Walter ha vent’anni, un diploma, qualche speranza e molti dubbi. Intanto studia filosofia, legge Hemingway e Ginsberg e litiga col padre che lo incita a farsi una posizione. Il sabato sera esce con gli amici e cerca il vero amore. Walter guarda il mondo e lo sogna migliore e forse, prima o poi, scriverà un romanzo…
Walter, tipico giovane non alla moda, tipico 'sfigatello' anonimo, per niente cool, senza soldi, con un padre che gli rompe le palle affinchè non si trovi un lavoro e si sistemi. Gli amici? e chi ha amici? Non di certo Walter. più che altro sono
conoscenti. Torino lo avvolge, con le sue vie sempre identiche, con personaggi fuori di testa. Walter è iscritto a filosofia ma non da neanche un esame e quelli che da... beh, non li passa. La sua vita è raccontata con ironia pungente al limite del tragi-comico.
Bello, bellissimo, l'ironia e la critica di Culicchia costruiscono il suo - forse - miglior libro. Culicchia costruisce una sorta di alter-ego, un personaggio che vive la sua esperienza post-diploma come una tragedia.
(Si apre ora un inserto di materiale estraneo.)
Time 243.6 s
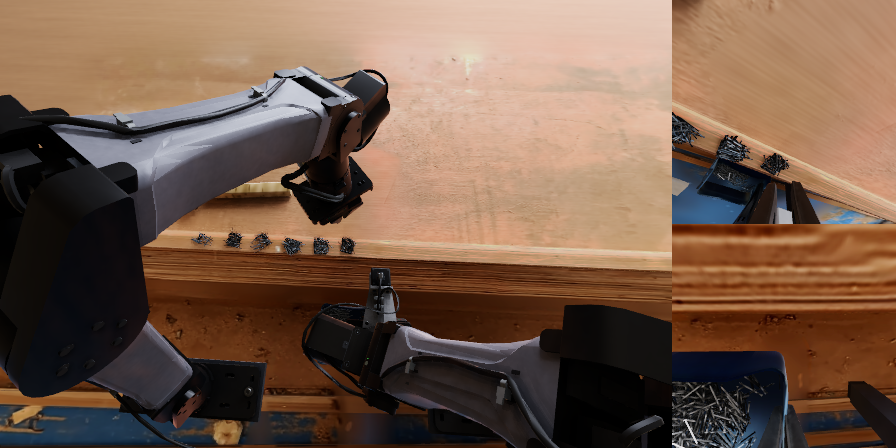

Il finale è il solito amaro-in-bocca che tanto amo. Facile da leggere, non impegnativo, ma assai piacevole.
Il libro ha ispirato il (bellissimo) film omonimo interpretato da Valerio Mastrandrea, dove sono apparsi anche i CSI. (
scheda film)
Giro giro tondo, casca il mondo...
Verso la fine degli anni Ottanta il mondo pareva proprio sul punto di cascare e io nell'attesa mi limitavo a girare in tondo, giorno dopo giorno. Facevo sempre più o meno lo stesso percorso. Senza una meta. Ogni giorno le stesse vie. Le stesse vetrine. Le stesse facce. I commessi guardavano la gente fuori dai negozi come gli animali allo zoo guardavano i turisti. Rispetto a loro mi sentivo in libertà. Ma ero solo libero di non far niente.
Via Po piazza Castello via Roma. Piazza San Carlo via Carlo Alberto via Lagrange. Piazza Carignano piazza Carlo Alberto via Po. E poi di nuovo: piazza Castello, via Roma, piazza San Carlo. Tutti i giorni. Giorno dopo giorno. Chilometro dopo chilometro. All'infinito. La suola del mio unico paio di scarpe si era tutta consumata. Mi sforzavo di camminare appoggiando il meno possibile il piede sulla strada ma riuscivo soltanto a saltellare. Non volevo un lavoro da commesso. Non volevo fare carriera. Non volevo rinchiudermi in una gabbia. Intanto però la mia gabbia era la città. Le sue strade sempre uguali erano il mio labirinto. Senza un filo a cui aggrapparmi. Senza più nulla da vedere.